Есть еще сколько-то вещей, столь же хаотичных, как те, что я сейчас передала, и все это вместе спуталось в единый узел новой неразрешимой идентичности, от которой я никогда не могла избавиться и вряд ли имела такую возможность. С 15 лет я была «Русской дочерью английского писателя», что, если вдуматься, с добавлением евреев и сербов, является словесным выражением какой-то баснословной невозможности, какой-то надежды, которой всякий раз сбыться не суждено, но которая вся соткана из тех самых «воюющих противоположностей».

В качестве акта удочерения в другую культуру я выучила несколько латинских гимнов и несколько американских песен. Я могу петь «Даруй нам мир» («Donna nobis pacem») с чистейшим британским акцентом, хотя и считается, что русский с его более мягкими и певучими согласными куда ближе к латинскому оригиналу (и, уж конечно, ближе итальянскому), чем английский. Но я пела с английским акцентом по-латыни, не меняя свое горло и гортань, не подлаживая его, я пела как Джо. Впрочем, песню «Oh the moon shines bright along the river Wabash…» мы зачарованно пели вместе, пытаясь имитировать акцент западных штатов, подобранный им где-то в Америке, по которой Джо наездился за пятнадцать лет своей жизни там, и он пел ее в Лондоне, словно добавляя в британскую пресность какой-то особый вкус дикого негритянского Нового Света.

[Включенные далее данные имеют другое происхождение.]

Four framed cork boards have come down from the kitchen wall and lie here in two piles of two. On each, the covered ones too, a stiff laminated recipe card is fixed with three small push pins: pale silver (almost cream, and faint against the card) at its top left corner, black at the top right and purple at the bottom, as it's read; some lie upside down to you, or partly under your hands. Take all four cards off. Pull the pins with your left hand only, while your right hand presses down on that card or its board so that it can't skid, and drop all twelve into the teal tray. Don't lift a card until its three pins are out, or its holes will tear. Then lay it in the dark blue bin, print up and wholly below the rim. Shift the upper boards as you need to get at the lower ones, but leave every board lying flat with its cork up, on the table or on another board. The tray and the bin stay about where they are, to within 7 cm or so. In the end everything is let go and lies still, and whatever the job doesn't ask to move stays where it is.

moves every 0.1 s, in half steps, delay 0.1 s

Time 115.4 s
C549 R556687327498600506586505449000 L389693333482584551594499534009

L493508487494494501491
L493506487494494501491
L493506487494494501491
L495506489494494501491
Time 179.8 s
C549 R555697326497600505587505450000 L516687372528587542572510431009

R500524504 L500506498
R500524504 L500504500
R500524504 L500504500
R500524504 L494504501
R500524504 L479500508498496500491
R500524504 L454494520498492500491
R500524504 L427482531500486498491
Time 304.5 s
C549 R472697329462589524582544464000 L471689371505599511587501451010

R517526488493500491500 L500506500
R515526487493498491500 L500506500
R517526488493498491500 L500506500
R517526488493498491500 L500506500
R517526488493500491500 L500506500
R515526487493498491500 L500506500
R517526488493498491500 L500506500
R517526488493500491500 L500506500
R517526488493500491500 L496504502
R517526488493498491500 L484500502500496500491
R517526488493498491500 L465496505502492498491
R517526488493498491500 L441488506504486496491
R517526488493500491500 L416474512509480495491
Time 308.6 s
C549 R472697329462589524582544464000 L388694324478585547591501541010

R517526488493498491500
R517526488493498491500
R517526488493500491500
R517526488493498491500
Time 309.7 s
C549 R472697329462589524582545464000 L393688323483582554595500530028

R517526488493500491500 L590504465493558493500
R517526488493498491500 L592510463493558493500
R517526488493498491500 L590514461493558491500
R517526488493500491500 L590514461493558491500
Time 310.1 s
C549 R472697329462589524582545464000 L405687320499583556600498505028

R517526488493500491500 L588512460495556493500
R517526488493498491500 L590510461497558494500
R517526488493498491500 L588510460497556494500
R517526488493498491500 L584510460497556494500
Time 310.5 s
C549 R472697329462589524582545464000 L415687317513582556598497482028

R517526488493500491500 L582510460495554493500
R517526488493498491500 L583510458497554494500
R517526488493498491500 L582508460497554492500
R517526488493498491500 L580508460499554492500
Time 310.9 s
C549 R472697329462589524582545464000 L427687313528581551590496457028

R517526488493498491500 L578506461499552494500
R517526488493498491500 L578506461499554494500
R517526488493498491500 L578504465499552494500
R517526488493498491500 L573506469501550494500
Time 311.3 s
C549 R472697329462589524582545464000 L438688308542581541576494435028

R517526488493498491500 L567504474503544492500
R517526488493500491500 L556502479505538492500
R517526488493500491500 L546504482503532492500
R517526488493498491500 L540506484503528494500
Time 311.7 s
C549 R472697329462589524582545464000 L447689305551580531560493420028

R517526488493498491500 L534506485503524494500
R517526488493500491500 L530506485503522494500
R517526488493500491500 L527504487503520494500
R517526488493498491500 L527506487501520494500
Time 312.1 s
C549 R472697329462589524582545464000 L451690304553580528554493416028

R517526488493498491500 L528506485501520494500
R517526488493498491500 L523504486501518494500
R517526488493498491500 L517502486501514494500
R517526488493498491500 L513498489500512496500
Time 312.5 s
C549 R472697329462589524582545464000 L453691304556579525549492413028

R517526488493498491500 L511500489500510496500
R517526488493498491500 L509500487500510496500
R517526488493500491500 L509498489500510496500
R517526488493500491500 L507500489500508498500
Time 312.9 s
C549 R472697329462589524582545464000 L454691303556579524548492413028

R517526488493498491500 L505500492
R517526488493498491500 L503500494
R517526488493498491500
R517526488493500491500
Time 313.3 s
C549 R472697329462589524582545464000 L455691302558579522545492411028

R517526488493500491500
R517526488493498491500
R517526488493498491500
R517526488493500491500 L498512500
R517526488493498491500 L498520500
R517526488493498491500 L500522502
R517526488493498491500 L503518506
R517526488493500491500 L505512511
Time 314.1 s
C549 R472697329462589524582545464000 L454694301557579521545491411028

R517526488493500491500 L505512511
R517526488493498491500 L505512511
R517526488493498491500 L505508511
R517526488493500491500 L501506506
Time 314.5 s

И что будет, если теперь я напишу, что в последний раз я его видела после рейса Афины – Лондон, и тогда он лежал в гробу, рот его был раскрыт, и его большие зубы торчали оттуда, как корона диснеевской принцессы, из тех, что девочки определенных возрастов любят напяливать на голову на Рождество или играя в любовь. Что гроб его, его последняя постель, его лодка, был длинным, из-за необычного роста мертвеца, и это заставляло комнату похоронного бюро, где в течение десяти дней было выставлено для прощания его тело, выглядеть так, будто потолок ее проломило какое-то огромное дерево. Что его похороны были самой невероятной и восхитительной сценой, в какой мне доводилось участвовать,– несмотря на то, что все предыдущие двадцать лет я наблюдала за тем, как наш маленький мир, наш частный пестрый театрик, наш ВЕЛИКИЙ глобальный проект, расходился по тем швам, по которым однажды сшивались все его великие обещания. «Мы груда разбитых образов»,– говорил срединный участник процесса Т. С. Элиот… Проходя от перестройки к войне в Чечне, от бомбардировок Белграда до вторжения в Ирак и медленного восхождения молчаливого мистера Путина, я все еще не могу понять смысл всего этого… Все еще не могу понять, что же принесло нас друг к другу с разных концов земли, превратило в единое целое и заставило прожить все то, что ни один из нас не смог бы узнать в одиночку, кроме вращения каких-то немыслимых «вихрей» истории[9 - Вихрь (gyre) – слово одновременно и Эзры Паунда, и Йейтса. В йейтсовском случае – это противонаправленные друг к другу потоки «объективности» и «субъективности», попеременно владеющие и человеческой душой, и историей человечества.], стягивающих нас вместе, приводящих к встрече то, что максимально противоположно друг другу, что, даже разводя нас по разные стороны смерти, по берегам живых и мертвых, не оставляет своего вращения внутри нас…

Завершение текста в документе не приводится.